The borders don’t match.

It isn’t airtight.

Maybe, for this once, I can allow something to pass through me.
Maybe, for this once, I can allow a little of the world to come inside.
Maybe, for this once, I don’t need to shut down.
Maybe, for this once, I am strong enough to be present to it all.

I love how everything came out perfectly imperfect.
I played with the outside texture, melting and carving. It reminds me so much of those shells with all the things encrusted on them - like the things we carry from our past - how can we carry them with less strain?
Inside, a field of flowers. Because they remind me of softness and grace.
I filed and carved the rims to accentuate the fissures.
I chose a raw Pyrite for this pendant…because the raw stone looked perfect with the texture on the metal.
Because one of the names for Pyrite is Fool’s Gold. And I liked the idea of calling the Fool here.
The Fool's Journey is a metaphor for the journey through life. In the Tarots, each major arcana card stands for a stage on that journey - an experience that a person must incorporate to realize their wholeness. 
And this seemed quite perfect for this piece.

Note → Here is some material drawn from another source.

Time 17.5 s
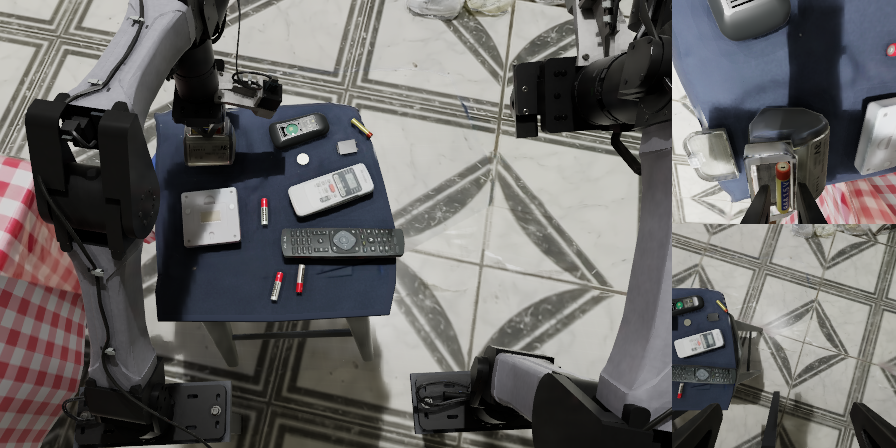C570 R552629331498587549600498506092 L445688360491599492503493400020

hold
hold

You will also notice a hint of orange between the flowers.
I did a little experiment.
I cleaned the piece with steel wool, and left some tiny tiny bits in there with a drop of water.
A few days later, I have rust.
Which always makes me think of blood.
Which goes well with this piece I think.

This week I also had a little Spirit Teacher coming up for me…the Dung Beetle, also called the Scarab.

I didn’t think about Egypt at all, at first.
I was there sitting and beading, while passing through anxiety wave after anxiety wave, thinking “omg why my life has to be this way???”…when I saw the Beetle in my mind.
Deal with your own shit. Make something good of your own shit.
Because that’s quite literaly what these little mighty ones do. They carry around big (for them) balls of dung, that they both eat and use to lay their eggs into.
Reason why the Ancient Egyptians chose them as symbols of rebirth.
There is this sentence, which they say was engraved on the hard pillars that sustained the sacred scarabs in the Egyptian temples…”I am Kepher, the disciple, when my wings open, I will resuscitate”.

I kept this sentence as a mantra.

Because - and here we go back to the title of this post - what did it mean to make this new website, to invest more in myself, if not opening my wings a little more?

I obsessively carved Scarabs on gemstones.
A couple have already become beaded jewelry, more will be part of talismans on the subject of growing, expanding, and being fearless in that - or, for those like me who apparently can’t afford to be fearless, at least to not let fear paralyze us.

Did I mention I was REALLY obsessed by carving them? :p

And that’s it for this week.
Back online, back to opening my email, back to imagining and shaping the future.

What is your practice for when those times hit you?